Covid-19 led to an increase in delays, cancellations, and other disruptions to air travel which can add stress and uncertainty to traveling. The Bureau of Transportation Statistics (BTS) holds a wealth of information on flight history in the US, but the data is largely inaccessible and lacks interpretability. The aim of this project is to develop a user-friendly tool that will increase the accessibility of flight data to allow users to gain insights into future travel plans with their own analysis and to provide interpretable analysis of key factors that a user may consider when booking including fares, delays, and denied boarding.
In addition to helping individual travelers, this project aims to contribute to the overall understanding of airline industry trends. By analyzing large sets of flight data, this tool will be able to identify patterns and correlations that can inform industry-wide decisions related to pricing, scheduling, and customer service. This information could be used to optimize airline operations, improve customer experiences, and enhance the overall efficiency of air travel.
To achieve these goals, this project will use a variety of data science techniques, including data cleaning, data visualization, and website scraping. The resulting tool will be designed to be user-friendly and accessible, with a simple interface that allows users to interact with the tool in two different ways. If they want to obtain a set of flight data to perform their own analysis then they will input their desired specifications and obtain a subset of data from BTS that has been collected and filtered to match their desired qualifications. Alternatively, if they want to understand how flight data can inform their future travel plans, they can select one of three possible variables of intrest: fares, denied boarding, or delays. From there they will be able to view a dashboard with visualizations focused on their selected factor.

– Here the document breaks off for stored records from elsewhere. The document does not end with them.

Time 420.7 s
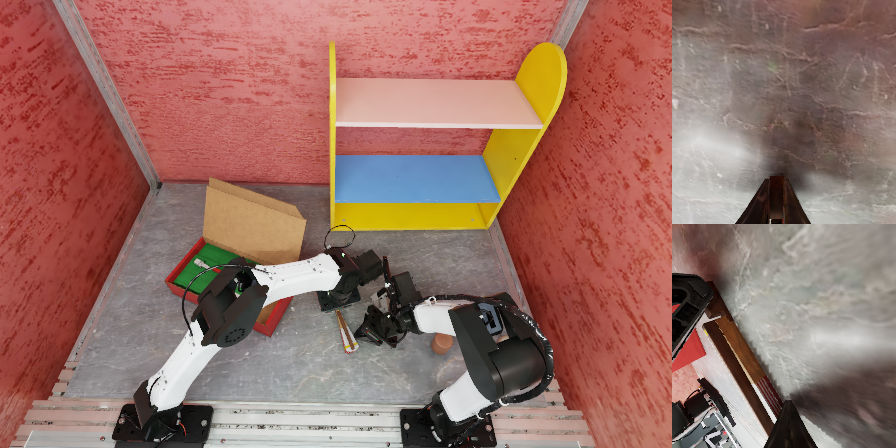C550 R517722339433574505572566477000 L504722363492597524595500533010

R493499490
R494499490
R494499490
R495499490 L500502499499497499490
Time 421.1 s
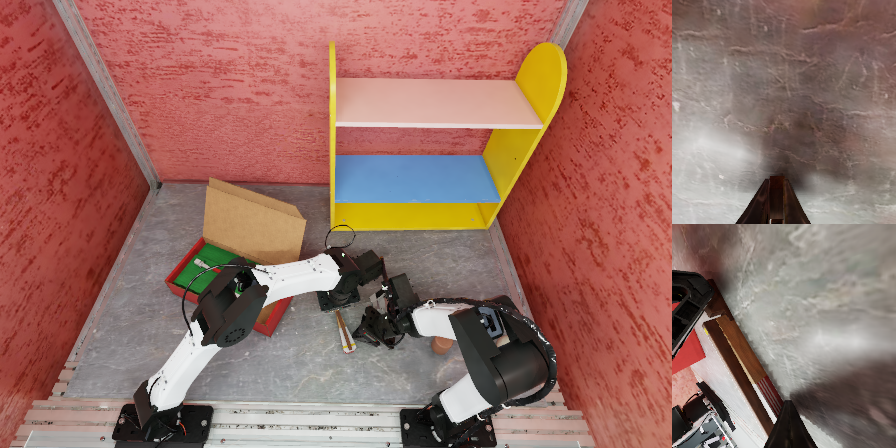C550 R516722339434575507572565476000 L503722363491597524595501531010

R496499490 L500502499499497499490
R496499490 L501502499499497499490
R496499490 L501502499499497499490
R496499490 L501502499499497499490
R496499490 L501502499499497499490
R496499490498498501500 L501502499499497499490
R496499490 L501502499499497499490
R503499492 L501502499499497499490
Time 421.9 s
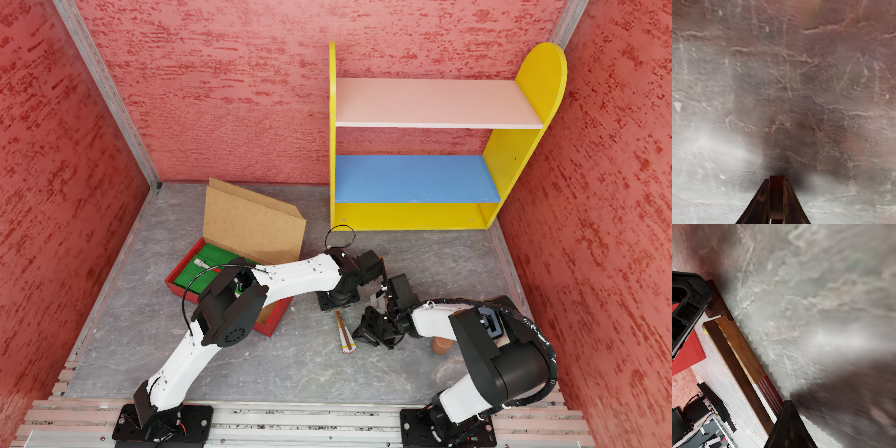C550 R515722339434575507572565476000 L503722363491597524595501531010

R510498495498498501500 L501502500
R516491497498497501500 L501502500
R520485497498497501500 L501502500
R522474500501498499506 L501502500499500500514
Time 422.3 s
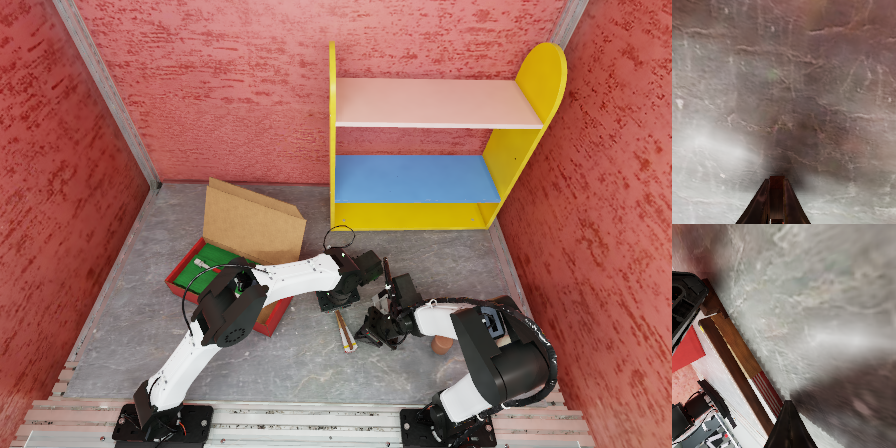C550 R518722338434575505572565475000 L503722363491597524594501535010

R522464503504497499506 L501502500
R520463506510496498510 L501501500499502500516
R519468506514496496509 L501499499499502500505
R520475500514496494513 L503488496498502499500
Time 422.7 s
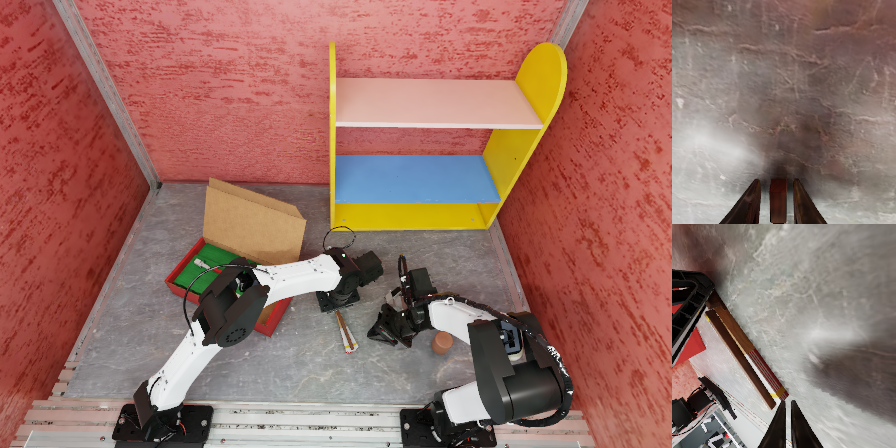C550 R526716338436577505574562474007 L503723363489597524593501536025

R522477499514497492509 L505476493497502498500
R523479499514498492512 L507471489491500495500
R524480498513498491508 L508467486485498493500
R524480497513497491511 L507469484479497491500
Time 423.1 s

By providing valuable insights into airline industry trends and helping individuals make informed travel decisions, this project aims to contribute to a more efficient, effective, and enjoyable travel experience for all.

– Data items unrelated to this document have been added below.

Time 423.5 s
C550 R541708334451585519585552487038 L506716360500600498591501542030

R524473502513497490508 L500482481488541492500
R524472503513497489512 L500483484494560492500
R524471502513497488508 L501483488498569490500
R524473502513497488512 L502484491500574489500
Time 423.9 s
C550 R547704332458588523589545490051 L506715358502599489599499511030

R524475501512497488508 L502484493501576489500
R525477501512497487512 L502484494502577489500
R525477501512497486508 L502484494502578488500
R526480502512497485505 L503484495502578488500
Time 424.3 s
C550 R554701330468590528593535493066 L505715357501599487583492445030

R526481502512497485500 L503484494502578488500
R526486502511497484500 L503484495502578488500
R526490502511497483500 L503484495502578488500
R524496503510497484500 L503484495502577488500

- How can the accessability of data from BTS be improved so that users can easily access data from more than one airline or origin city?
- What are the average flight prices for different routes, and how do they vary between short-haul and long-haul flights?
- What is the likelihood of flight delays for different airlines and travel routes, and how does this vary by time of year?
- What type of delay is most likely for a given flight route or carrier?
- What is the likelihood of being denied boarding by a given carrier?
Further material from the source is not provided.